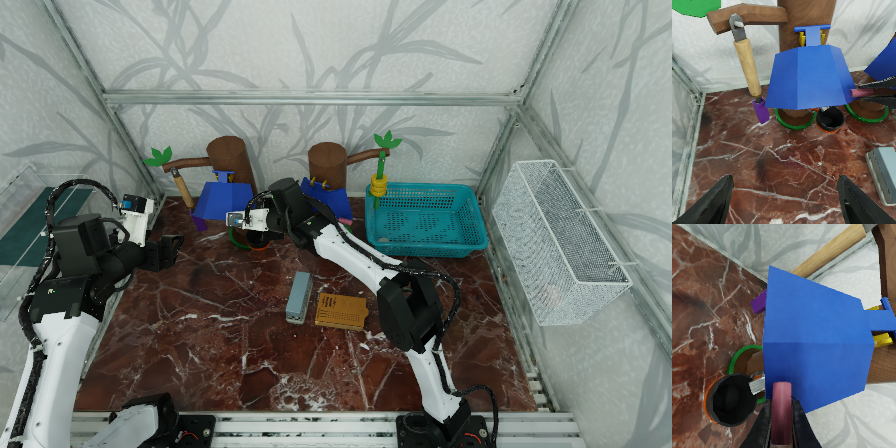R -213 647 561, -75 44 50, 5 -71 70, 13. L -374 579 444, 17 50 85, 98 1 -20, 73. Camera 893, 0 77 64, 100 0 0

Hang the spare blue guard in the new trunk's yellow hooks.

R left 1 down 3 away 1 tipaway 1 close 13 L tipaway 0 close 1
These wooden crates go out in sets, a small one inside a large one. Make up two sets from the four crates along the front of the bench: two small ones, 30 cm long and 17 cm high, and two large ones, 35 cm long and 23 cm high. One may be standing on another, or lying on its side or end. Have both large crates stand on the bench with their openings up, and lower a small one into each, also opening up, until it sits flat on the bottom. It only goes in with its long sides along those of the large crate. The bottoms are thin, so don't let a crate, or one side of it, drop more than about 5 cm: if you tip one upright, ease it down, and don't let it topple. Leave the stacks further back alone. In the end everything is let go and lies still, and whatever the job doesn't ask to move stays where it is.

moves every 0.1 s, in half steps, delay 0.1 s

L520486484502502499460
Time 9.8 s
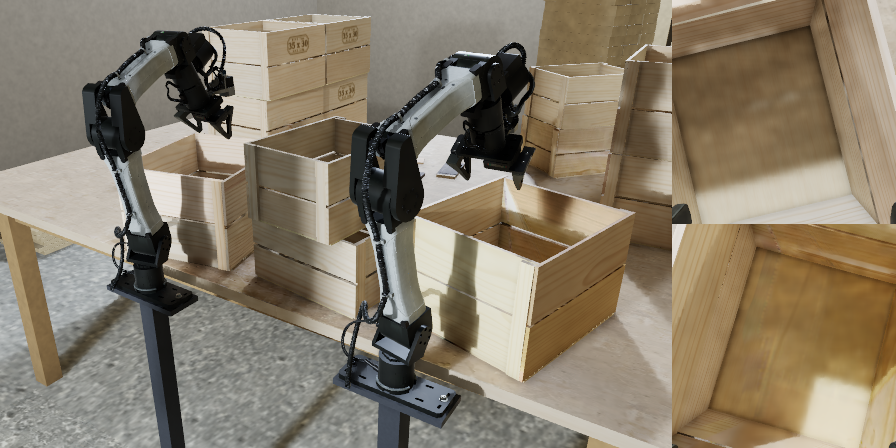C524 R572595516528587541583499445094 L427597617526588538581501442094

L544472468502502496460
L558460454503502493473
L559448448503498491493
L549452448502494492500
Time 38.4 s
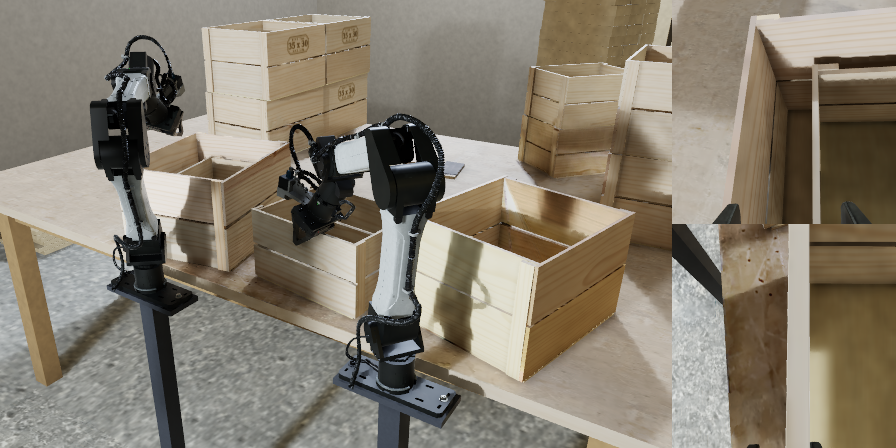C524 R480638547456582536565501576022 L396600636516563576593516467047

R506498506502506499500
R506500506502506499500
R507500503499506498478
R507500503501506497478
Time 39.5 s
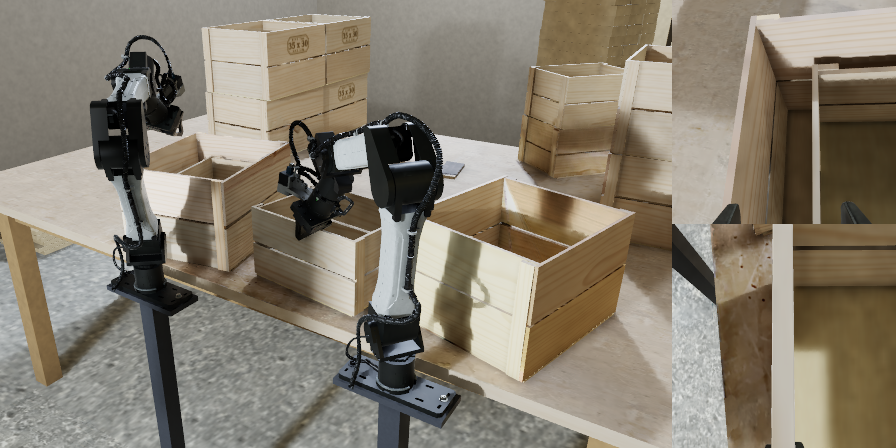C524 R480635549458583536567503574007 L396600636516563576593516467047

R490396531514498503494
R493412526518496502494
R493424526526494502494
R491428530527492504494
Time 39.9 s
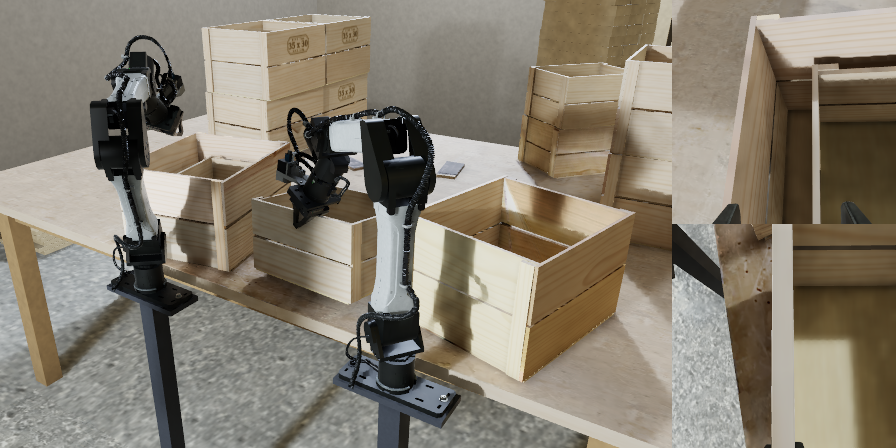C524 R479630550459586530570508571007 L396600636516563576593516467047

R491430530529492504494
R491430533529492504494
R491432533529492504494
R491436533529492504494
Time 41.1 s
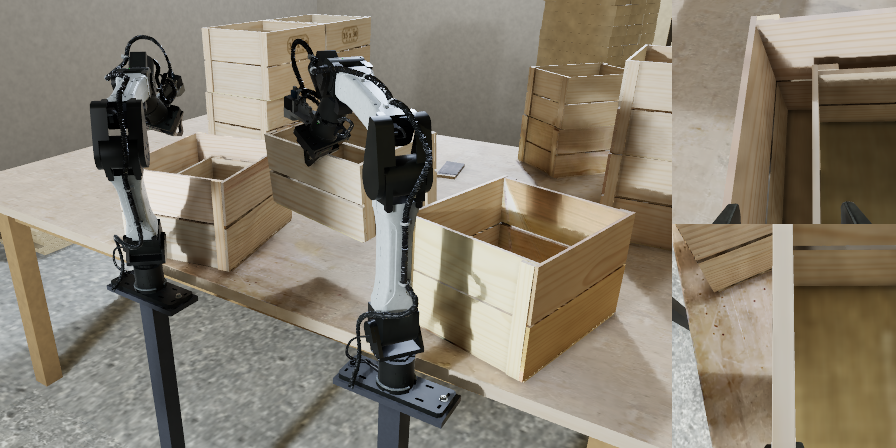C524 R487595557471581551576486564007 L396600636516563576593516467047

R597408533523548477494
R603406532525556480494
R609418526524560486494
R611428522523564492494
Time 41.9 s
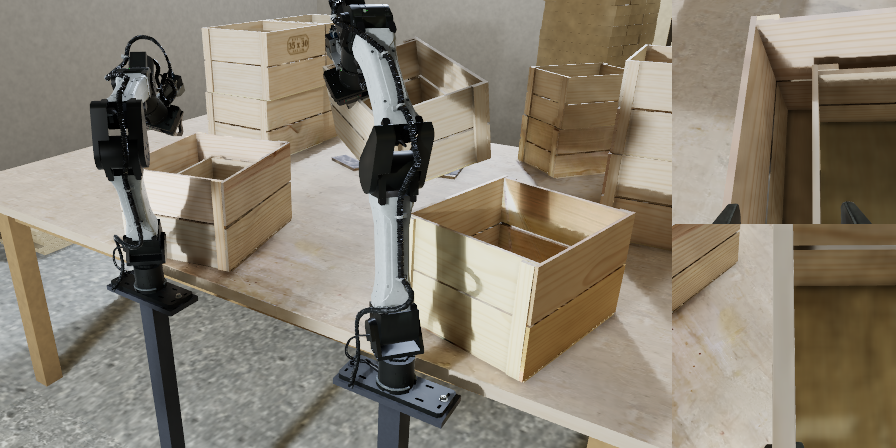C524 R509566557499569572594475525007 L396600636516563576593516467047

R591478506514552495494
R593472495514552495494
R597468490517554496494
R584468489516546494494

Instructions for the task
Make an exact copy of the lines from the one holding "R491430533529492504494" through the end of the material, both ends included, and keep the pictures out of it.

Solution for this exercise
R491430533529492504494
R491432533529492504494
R491436533529492504494
Time 41.1 s
C524 R487595557471581551576486564007 L396600636516563576593516467047

R597408533523548477494
R603406532525556480494
R609418526524560486494
R611428522523564492494
Time 41.9 s
C524 R509566557499569572594475525007 L396600636516563576593516467047

R591478506514552495494
R593472495514552495494
R597468490517554496494
R584468489516546494494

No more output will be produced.